3.3. Experimentql Setup

An autoclave (350 cm³ volume capacity Parr reactor) having a four-bladed pitched-turbine impeller was used to carry out the reactions. Temperature of the reaction was attained using PID controller and kept constant at the accuracy level of ±1 °C of the set value. The calculated weighed amount of the reactants followed by weighed dried catalyst were placed into the reactor. Heating was started to allow to attain the temperature at the desired value. A zero-hour sample was taken out. Agitation was started. Additional samples were withdrawn at regular time intervals till 4 h of the reaction time to study the progress of the reaction.

3.4. Reaction Procedure

For a typical reaction 0.205 mol glycerol was taken to react with 0.820 mol benzyl alcohol (BA) (1:4 mol ratio, glycerol to BA) with 2.98 g of fresh catalyst; making 0.03 g/cm³ of catalyst loading with respect to the total reaction volume. Nitrogen was purged to displace air from the reactor, if any. Experiments were performed at desired values of temperature and speed of agitation with solvent-free conditions.

3.5. Method of Analysis

Reaction progress was monitored by taking out clear liquid samples timely after minimizing the speed of agitation of the reaction to zero hence allowing the catalyst to get settle down at the bottom. Analysis of clear samples was carried out using gas chromatography (Agilent Technology, Santa Clara, CA, USA, Model # 7890 A) equipped with HT Stabilwax capillary thin column (0.25 mm i.d × 30 m) and flame ionization detector (FID). Being the limiting reactant; conversion of the reaction was calculated based on glycerol. DBGE and MBGE were characterized by mass spectroscopy. Products were separated by column chromatographic extraction using ethyl acetate as solvent.

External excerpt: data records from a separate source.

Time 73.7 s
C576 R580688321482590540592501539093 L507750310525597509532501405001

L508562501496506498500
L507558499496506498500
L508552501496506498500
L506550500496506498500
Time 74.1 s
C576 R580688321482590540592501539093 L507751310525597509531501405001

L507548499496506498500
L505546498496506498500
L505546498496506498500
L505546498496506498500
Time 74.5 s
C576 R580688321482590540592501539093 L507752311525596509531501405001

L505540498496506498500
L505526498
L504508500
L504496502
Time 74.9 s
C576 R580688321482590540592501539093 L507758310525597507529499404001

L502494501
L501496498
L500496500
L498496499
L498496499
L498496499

3.6. Catalyst Characterization

3.6.1. Fourier Transform Infrared Spectroscopy (FTIR)

FT-IR spectroscopic study of the catalysts were conducted by using Agilent Technology, USA make spectrophotometer. Dried catalyst was mixed with KBr of spectroscopic grade to prepare thin pellet which were then subjected to several scans before recording the fine spectra. The catalyst was thoroughly characterized during its preparation phase as well as after the reaction.

3.6.2. Surface Area Analysis

Measurement of surface area and porosity of the catalyst was carried out by N₂ gas adsorption-desorption technique on ASAP Micromeritics 2010 instrument, USA. Catalysts samples pre-treated under high vacuum for 4 h at 300 °C were subjected to BET surface area measurement at 77 K. N₂ adsorption-desorption isotherms of fresh and spent catalysts were deduced by using the conventional BET and BJH (Barrett, Joyner and Halenda) methods.

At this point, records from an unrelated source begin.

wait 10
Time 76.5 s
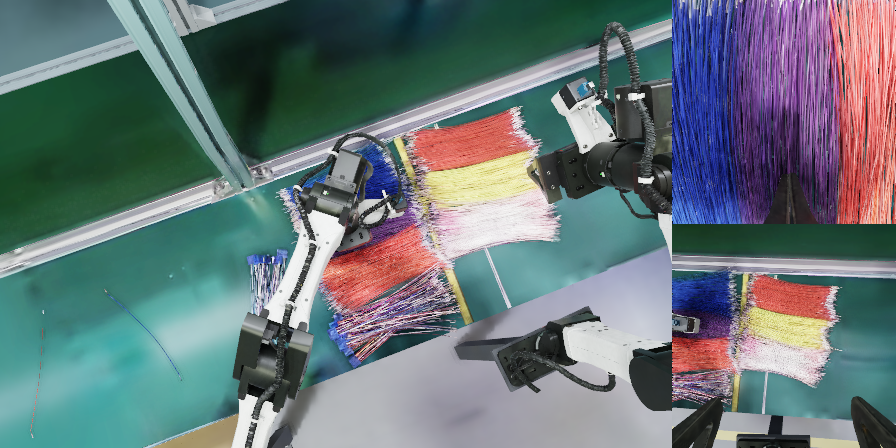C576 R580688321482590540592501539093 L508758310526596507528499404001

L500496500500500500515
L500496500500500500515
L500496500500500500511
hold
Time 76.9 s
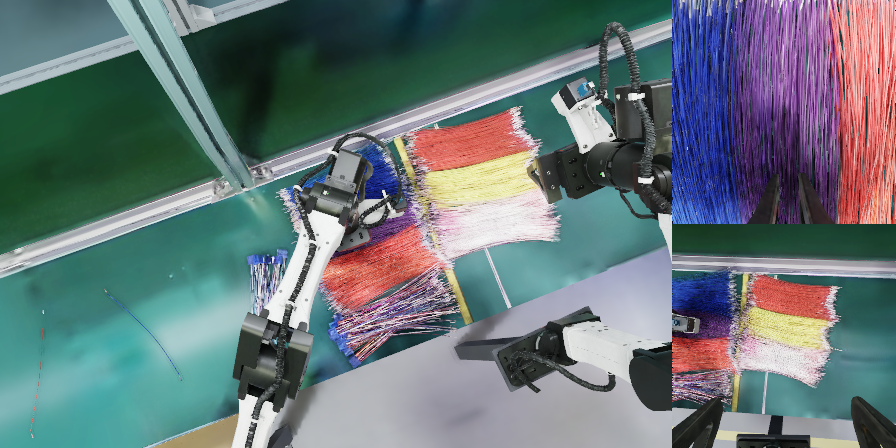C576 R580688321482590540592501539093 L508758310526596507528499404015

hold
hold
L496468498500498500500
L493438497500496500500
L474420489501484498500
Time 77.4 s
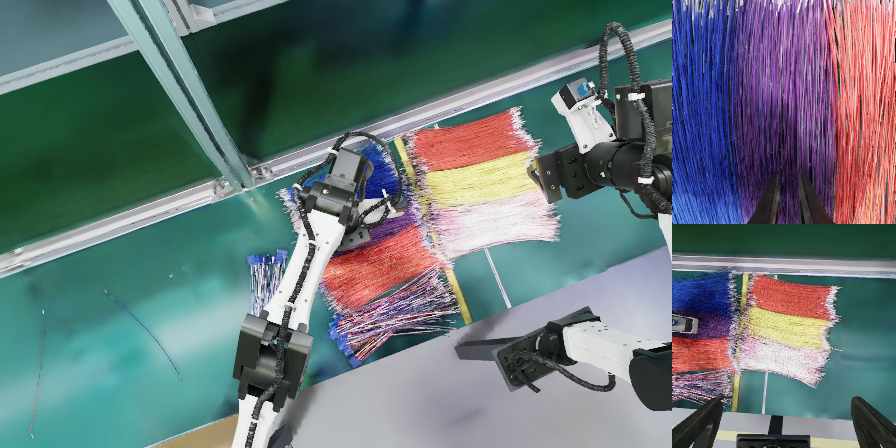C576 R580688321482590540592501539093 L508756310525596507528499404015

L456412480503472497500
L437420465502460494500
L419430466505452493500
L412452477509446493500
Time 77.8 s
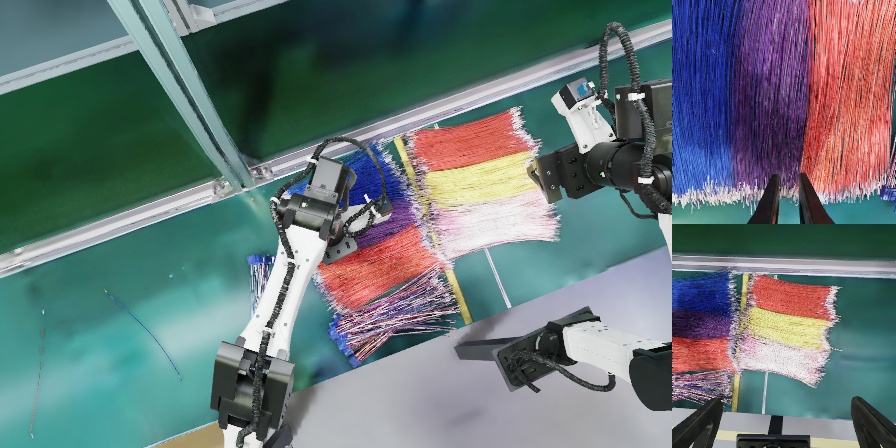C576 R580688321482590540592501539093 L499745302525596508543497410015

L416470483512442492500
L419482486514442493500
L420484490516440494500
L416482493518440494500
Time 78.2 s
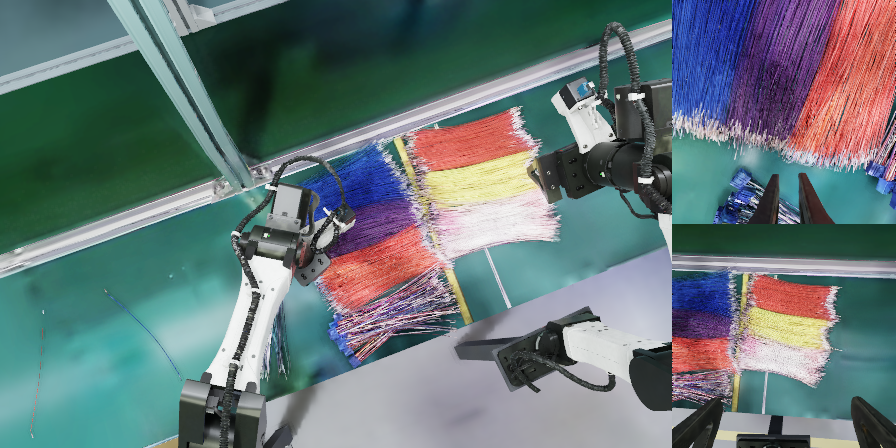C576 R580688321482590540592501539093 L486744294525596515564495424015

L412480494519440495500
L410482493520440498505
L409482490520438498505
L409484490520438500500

3.6.3. Inductively Coupled Plasma Mass Spectroscopy (ICP-MS)

ICPMS study of the catalyst was carried using model Nexlon 300D, PerkinElmer, USA, to confirm the metal composition of the catalyst and to ensure that no leaching of the metal from catalyst into the reaction mass was observed.

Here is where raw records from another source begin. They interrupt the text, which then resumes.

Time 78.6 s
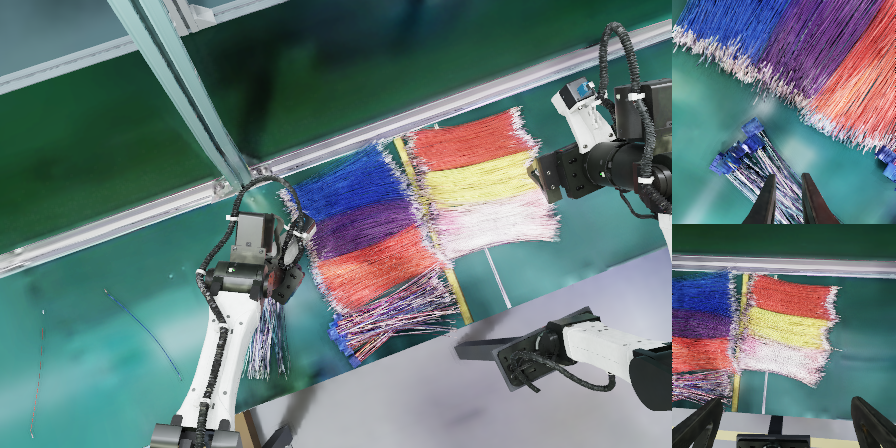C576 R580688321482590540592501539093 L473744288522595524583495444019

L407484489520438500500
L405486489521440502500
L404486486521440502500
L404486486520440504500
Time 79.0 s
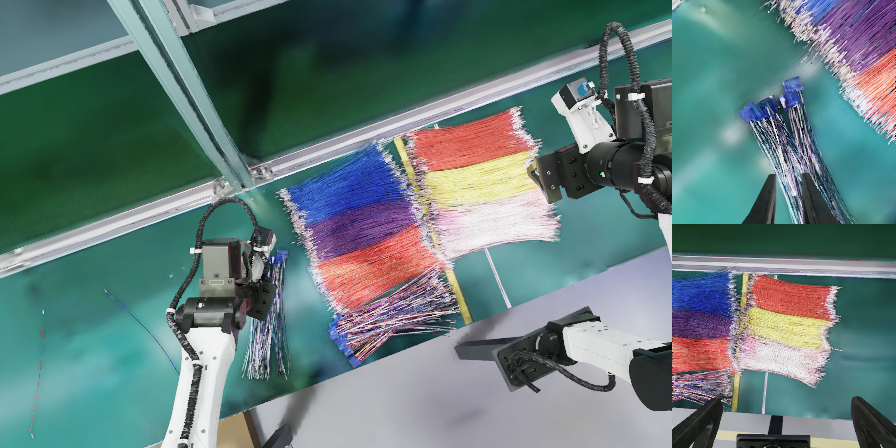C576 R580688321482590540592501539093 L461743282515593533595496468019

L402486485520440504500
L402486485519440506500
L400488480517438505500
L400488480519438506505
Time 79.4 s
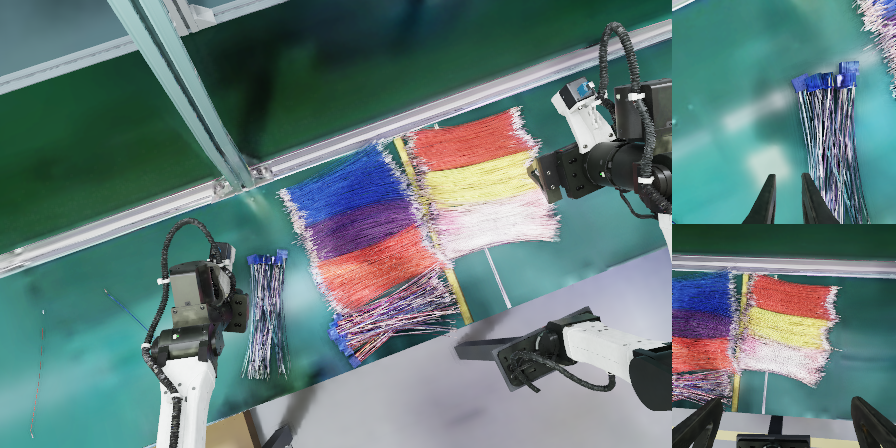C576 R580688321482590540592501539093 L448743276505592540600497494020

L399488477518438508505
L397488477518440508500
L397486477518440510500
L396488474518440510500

3.6.4. Scanning Electron Microscopy (SEM)

SEM images of the catalyst surface were captured using (SU 30 microscope, JEOL, Tokyo, Japan) instrument. Dried catalyst sample was mounted on studs and sputter coated with a thinner film of platinum to make the catalyst surface conducting.

3.6.5. X-ray Diffraction Study (XRD)

Bruker AXS powder diffractometer D8 with Cu-Kα (1.54 Å) radiation was used to generate XRD patterns to study textural patterns and crystallinity of the catalyst.

4. Conclusions

Glycerol benzylation with benzyl alcohol was studied using different catalysts. among which 20% w/w Cs-DTP/K-10 was the best solid acid catalyst in solvent-free condition with more than 70% selectivity towards MBGE. MBGE and DBGE are valuable chemicals derived from glycerol and find application as important pharmaceutical intermediates. The effect of reaction parameters on the rate of reaction was studied. Reaction mechanism was discussed; an overall second order rate equation was deduced and validated with 18.84 kcal/mol as apparent energy of activation. The described reaction is one of the methods to produce valuable chemicals from glycerol. Thorough characterization of the catalyst was carried out to establish that the catalyst is robust and recyclable. It is a green process.